The Tel Qasile ostraca are two small ostraca (pottery fragments with writing on them) found at Tell Qasile, then part of Mandatory Palestine, in 1945–46. The longer of the two ostraca is known as the Beth-horon sherd, on the basis of a possible reference to the biblical site of Bethoron. The Beth-horon sherd is now at the Israel Museum in Jerusalem.

==Discovery==
The two inscribed ostraca were found on the surface of the southwestern slope of the hill, separately by Jacob Kaplan and Robert Hoff, prior to any excavations. The excavations which subsequently took place between 1948 and 1950 on the same site were carried out in a careful stratigraphic sequence, but no further inscriptions were found.

==Inscriptions==
The ostraca read:
- Hiyahu ostracon: "For the king. One thousand and one hundred [log] of oil.

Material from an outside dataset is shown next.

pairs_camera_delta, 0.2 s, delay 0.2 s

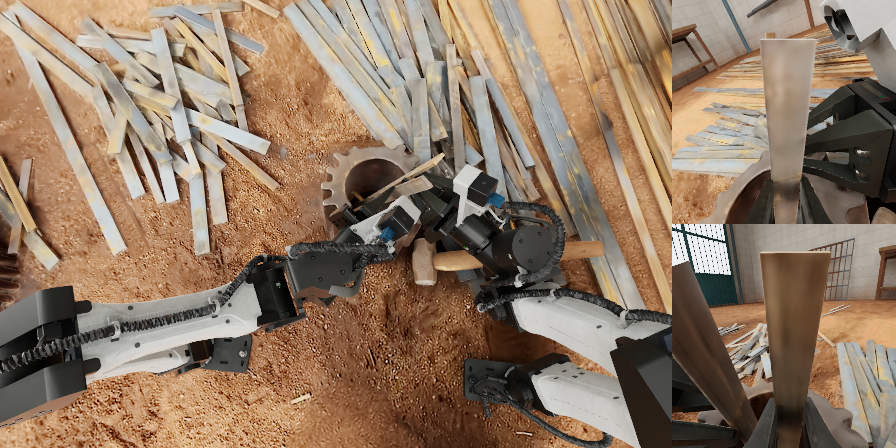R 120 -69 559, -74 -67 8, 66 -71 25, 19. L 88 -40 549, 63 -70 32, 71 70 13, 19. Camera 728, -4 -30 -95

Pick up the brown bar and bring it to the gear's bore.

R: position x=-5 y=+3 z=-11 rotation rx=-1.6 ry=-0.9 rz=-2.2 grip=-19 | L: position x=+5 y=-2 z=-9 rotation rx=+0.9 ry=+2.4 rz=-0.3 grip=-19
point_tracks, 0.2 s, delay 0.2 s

Hiyahu" (about 550 litres, or 145 US gallons)
- Beth-horon sherd: "Gold of Ophir to Beth Horon 30 Shekels" (about 225 g, or 7.2 troy oz)

==Custody==
Both ostraca were in private hands for the first few years after their discovery, as neither finder reported them to the Palestine Department of Antiquities. Having put the Beth-Horon sherd up for sale in 1951, Hoff was threatened with a lawsuit by the Israeli government – he subsequently agreed to sell it to them for IL3,000. As of 2001, the Hiyahu ostracon remained in private hands.